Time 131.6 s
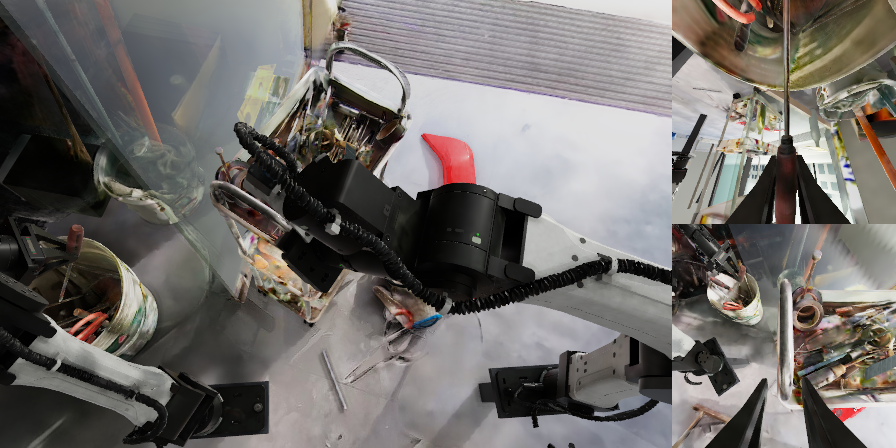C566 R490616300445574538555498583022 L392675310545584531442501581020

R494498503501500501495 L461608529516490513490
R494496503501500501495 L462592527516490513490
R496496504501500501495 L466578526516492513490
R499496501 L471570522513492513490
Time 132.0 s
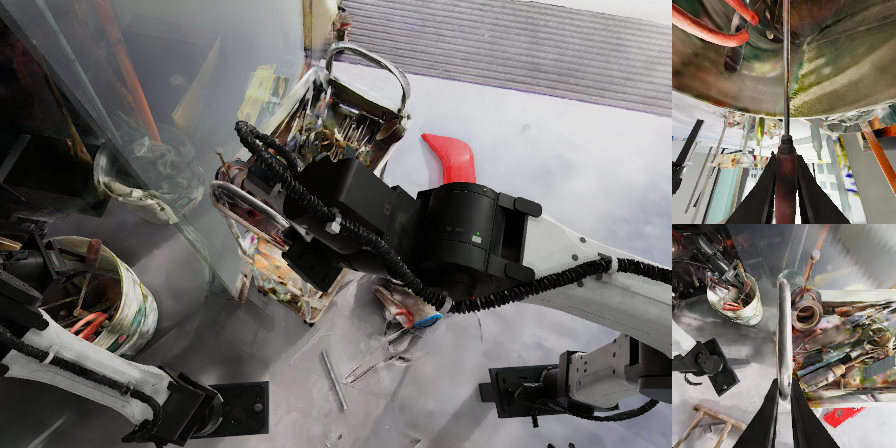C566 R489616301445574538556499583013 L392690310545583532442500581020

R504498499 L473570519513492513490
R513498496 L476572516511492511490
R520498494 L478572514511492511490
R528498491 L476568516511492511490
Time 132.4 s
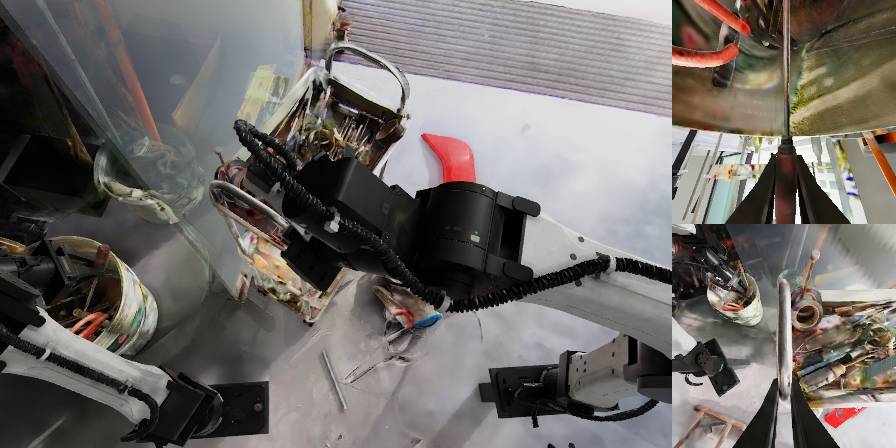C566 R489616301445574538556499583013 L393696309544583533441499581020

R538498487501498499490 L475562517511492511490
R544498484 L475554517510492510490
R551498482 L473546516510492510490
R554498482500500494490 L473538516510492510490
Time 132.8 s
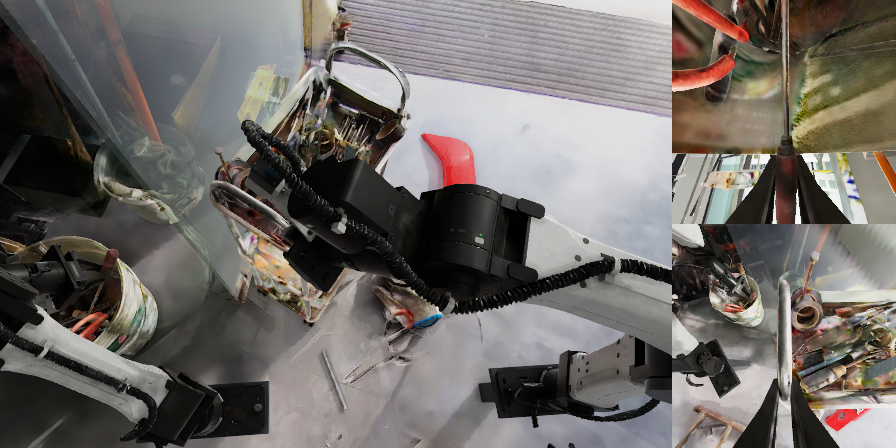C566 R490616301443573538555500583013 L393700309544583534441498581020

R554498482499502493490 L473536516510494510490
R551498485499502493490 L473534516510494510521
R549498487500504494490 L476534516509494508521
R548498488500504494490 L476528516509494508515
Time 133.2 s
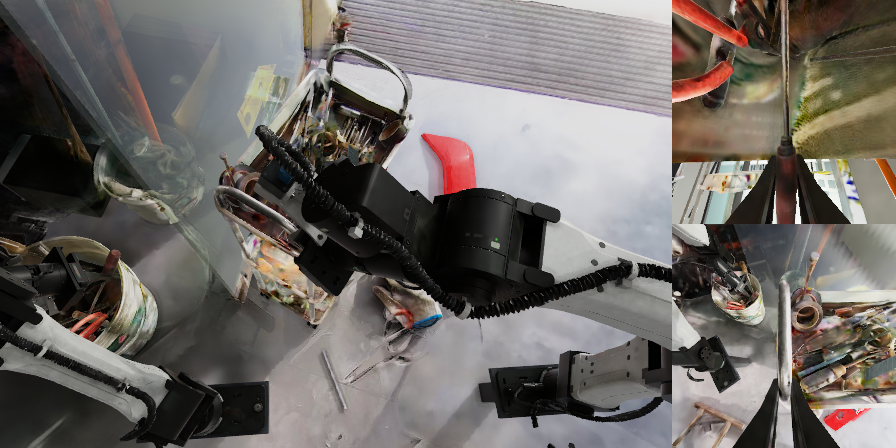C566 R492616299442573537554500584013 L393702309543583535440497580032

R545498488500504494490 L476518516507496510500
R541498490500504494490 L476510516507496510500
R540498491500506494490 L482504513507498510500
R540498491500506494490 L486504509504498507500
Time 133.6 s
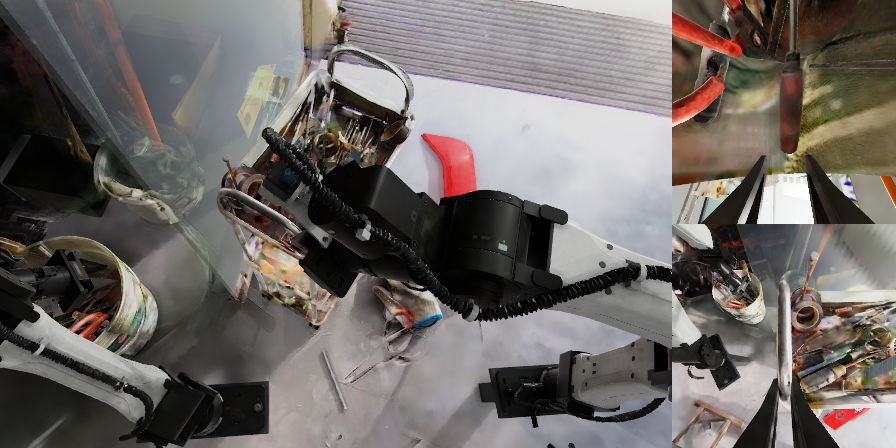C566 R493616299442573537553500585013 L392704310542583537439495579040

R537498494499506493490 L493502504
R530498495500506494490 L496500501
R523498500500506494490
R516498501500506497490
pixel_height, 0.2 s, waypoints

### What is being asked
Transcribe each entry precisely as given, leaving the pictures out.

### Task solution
Time 131.6 s
C566 R490616300445574538555498583022 L392675310545584531442501581020

R494498503501500501495 L461608529516490513490
R494496503501500501495 L462592527516490513490
R496496504501500501495 L466578526516492513490
R499496501 L471570522513492513490
Time 132.0 s
C566 R489616301445574538556499583013 L392690310545583532442500581020

R504498499 L473570519513492513490
R513498496 L476572516511492511490
R520498494 L478572514511492511490
R528498491 L476568516511492511490
Time 132.4 s
C566 R489616301445574538556499583013 L393696309544583533441499581020

R538498487501498499490 L475562517511492511490
R544498484 L475554517510492510490
R551498482 L473546516510492510490
R554498482500500494490 L473538516510492510490
Time 132.8 s
C566 R490616301443573538555500583013 L393700309544583534441498581020

R554498482499502493490 L473536516510494510490
R551498485499502493490 L473534516510494510521
R549498487500504494490 L476534516509494508521
R548498488500504494490 L476528516509494508515
Time 133.2 s
C566 R492616299442573537554500584013 L393702309543583535440497580032

R545498488500504494490 L476518516507496510500
R541498490500504494490 L476510516507496510500
R540498491500506494490 L482504513507498510500
R540498491500506494490 L486504509504498507500
Time 133.6 s
C566 R493616299442573537553500585013 L392704310542583537439495579040

R537498494499506493490 L493502504
R530498495500506494490 L496500501
R523498500500506494490
R516498501500506497490
pixel_height, 0.2 s, waypoints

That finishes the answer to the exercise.